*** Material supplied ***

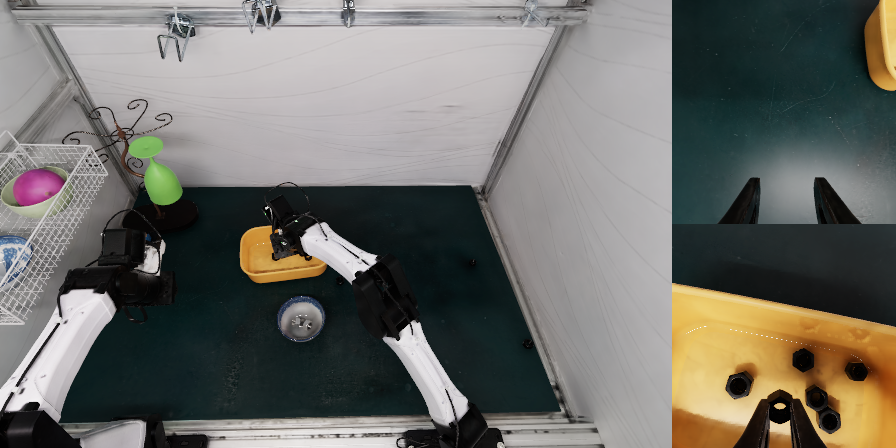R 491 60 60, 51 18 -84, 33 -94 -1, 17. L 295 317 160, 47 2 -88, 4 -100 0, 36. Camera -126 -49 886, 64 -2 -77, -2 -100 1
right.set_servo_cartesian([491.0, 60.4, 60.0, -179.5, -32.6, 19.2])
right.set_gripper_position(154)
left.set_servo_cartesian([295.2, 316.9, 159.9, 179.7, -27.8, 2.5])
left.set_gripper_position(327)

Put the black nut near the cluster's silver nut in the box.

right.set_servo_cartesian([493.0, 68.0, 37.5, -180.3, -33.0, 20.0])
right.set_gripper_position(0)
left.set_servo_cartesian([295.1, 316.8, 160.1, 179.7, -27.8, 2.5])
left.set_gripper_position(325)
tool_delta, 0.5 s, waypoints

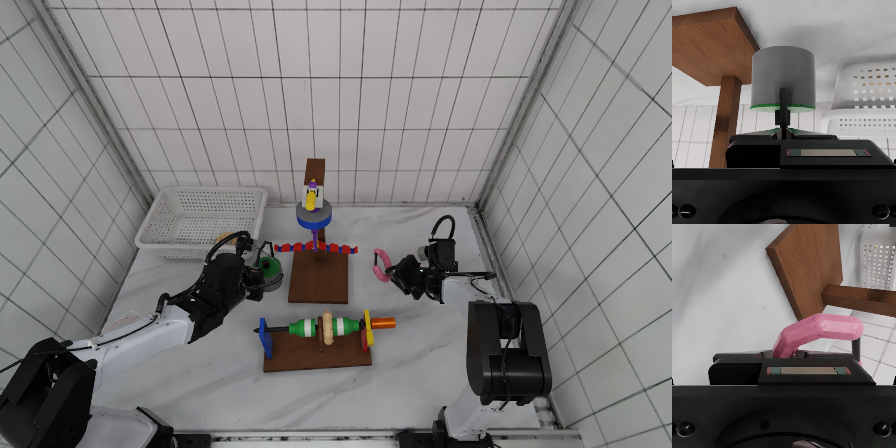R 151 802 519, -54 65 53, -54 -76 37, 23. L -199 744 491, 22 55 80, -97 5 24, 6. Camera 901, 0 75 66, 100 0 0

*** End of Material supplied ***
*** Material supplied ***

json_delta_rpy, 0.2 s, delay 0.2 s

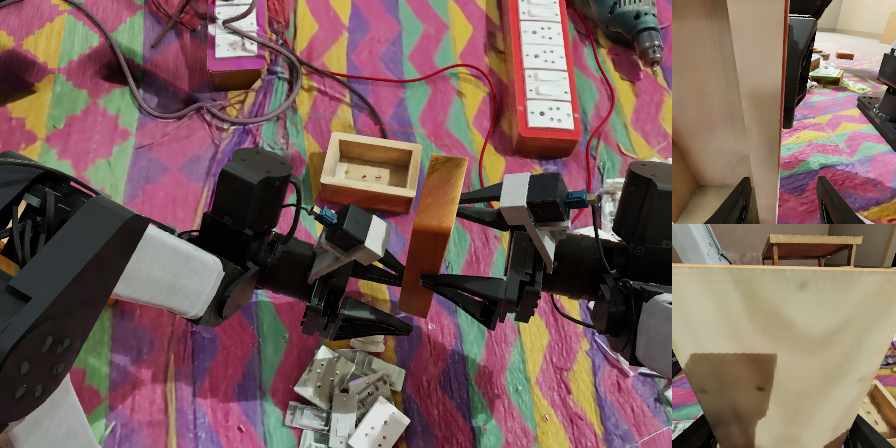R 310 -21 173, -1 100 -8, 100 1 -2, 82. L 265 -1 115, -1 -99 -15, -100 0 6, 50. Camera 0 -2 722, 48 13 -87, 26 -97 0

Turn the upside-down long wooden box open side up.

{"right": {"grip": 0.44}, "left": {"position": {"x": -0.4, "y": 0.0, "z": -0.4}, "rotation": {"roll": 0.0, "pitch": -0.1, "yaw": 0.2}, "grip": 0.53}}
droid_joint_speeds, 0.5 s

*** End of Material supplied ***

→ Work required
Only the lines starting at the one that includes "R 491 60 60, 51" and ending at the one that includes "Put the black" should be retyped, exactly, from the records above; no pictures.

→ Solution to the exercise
R 491 60 60, 51 18 -84, 33 -94 -1, 17. L 295 317 160, 47 2 -88, 4 -100 0, 36. Camera -126 -49 886, 64 -2 -77, -2 -100 1
right.set_servo_cartesian([491.0, 60.4, 60.0, -179.5, -32.6, 19.2])
right.set_gripper_position(154)
left.set_servo_cartesian([295.2, 316.9, 159.9, 179.7, -27.8, 2.5])
left.set_gripper_position(327)

Put the black nut near the cluster's silver nut in the box.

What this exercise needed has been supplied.